Aid Group Returns to Afghanistan

It's important because looting is taking place in most of our offices, both under the Taliban and the Northern Alliance. Some of the supplies and medical supplies have been taken. And some of the clinics and hospitals were running out of supplies. So I think our return is timely. The past 24 hours have been reasonably calm.

We visited hospitals in Mazar-e-Sharif and we assessed the needs. Clearly, there's going to be a need for supplies in the coming days, and we have them on the way.

I think our major concern would be nutrition. There's been three years of drought in the north of Afghanistan and over 20 years of fighting, and people are really reaching the end of their coping mechanisms. Our major concern is the situation in the countryside, which is harder to reach. And this is our objective for the next few days. So I would say food is clearly a priority.

After the U.S. strikes began, a lot of the medical care was provided by Afghan doctors and nurses. But they need foreign assistance in terms of medical supplies, as well as for their salaries to be paid. The Afghans have been able to carry out a lot of MSF's work, in spite of ongoing looting. They really have done a fantastic job.

We’ll Be Back to Pre-Attack Status Soon

We've got experience of working in this kind of area and of having to leave because of security reasons and then coming back very quickly. I think it's going to go very quickly — maybe a week, 10 days, maximum two weeks we'll be up to the level of support we were providing before the strikes began.

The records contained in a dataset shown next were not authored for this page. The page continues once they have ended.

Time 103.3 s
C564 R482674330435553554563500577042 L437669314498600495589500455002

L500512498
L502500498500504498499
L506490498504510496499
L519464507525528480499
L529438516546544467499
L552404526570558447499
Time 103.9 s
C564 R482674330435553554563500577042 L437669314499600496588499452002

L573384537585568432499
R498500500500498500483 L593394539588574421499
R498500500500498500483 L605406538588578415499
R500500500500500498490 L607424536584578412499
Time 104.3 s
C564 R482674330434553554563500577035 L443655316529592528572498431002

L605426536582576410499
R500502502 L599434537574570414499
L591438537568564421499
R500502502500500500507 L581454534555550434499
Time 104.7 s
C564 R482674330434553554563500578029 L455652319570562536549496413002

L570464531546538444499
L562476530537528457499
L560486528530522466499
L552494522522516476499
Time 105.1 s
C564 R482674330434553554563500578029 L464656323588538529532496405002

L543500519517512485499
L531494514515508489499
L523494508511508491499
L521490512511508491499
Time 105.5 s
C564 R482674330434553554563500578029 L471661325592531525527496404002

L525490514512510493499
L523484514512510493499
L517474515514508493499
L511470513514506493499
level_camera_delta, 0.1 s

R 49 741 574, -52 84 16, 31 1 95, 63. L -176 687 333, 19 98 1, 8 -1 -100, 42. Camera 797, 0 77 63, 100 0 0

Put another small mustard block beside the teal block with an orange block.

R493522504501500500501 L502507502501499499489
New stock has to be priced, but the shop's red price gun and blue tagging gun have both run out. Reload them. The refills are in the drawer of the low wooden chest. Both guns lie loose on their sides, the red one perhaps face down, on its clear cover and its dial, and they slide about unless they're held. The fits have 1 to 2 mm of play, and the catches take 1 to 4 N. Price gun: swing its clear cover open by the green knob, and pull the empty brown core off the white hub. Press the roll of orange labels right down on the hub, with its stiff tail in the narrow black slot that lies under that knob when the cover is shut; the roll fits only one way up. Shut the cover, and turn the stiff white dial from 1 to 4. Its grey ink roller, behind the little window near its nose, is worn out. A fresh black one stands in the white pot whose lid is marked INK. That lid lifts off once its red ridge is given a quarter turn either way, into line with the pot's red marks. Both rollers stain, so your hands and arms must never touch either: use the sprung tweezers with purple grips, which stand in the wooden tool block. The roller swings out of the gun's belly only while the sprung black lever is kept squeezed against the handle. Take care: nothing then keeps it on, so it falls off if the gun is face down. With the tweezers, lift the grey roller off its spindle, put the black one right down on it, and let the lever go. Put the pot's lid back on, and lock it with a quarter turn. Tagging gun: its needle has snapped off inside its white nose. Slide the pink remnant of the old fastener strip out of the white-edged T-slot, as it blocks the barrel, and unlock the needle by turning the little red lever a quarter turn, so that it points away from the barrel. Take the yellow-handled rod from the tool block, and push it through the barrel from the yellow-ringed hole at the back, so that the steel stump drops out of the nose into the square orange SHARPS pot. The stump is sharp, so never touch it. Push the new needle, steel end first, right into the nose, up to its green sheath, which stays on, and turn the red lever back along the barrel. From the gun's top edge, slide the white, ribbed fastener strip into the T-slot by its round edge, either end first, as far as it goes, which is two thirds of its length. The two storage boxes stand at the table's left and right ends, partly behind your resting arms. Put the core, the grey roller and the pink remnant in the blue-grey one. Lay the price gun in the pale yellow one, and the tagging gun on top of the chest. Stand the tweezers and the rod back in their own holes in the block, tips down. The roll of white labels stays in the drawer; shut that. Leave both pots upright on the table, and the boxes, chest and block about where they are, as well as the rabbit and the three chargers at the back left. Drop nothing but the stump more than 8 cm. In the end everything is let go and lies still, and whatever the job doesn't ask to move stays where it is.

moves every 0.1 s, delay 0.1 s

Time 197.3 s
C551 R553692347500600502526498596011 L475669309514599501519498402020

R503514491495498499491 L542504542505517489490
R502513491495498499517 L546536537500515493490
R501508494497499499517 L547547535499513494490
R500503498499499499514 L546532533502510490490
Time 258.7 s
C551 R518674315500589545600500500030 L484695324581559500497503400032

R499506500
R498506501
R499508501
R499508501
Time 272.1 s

The second task will be to see if we can expand our relief sites into areas previously inaccessible due to the civil war. We hope to return to the center of the country, in Hazarajat, for example. We haven't been able to work there for a number of years, and we certainly expect to find major needs there.

Help from Neighboring Countries Crucial

It would certainly be helpful if countries north of Afghanistan — Uzbekistan, Tajikistan — facilitated the humanitarian assistance by opening their borders and streamlining their bureaucratic procedures with visas. It seems ridiculous, but that's what's really slowing down a lot of the aid efforts. It's not so much security. One of the things that took us so long to get here was the bureaucracy and the red tape of many of the countries of Central Asia. It took us more than a two-day drive just to get to Mazar-e-Sharif. If the Uzbek border were open, we could have been here in an hour and a half.

We've been in daily contact with governments of all these neighboring countries in the north to facilitate. And it's still taking a long time to get things done. We're lobbying for greater assistance, but without a huge amount of success for the moment.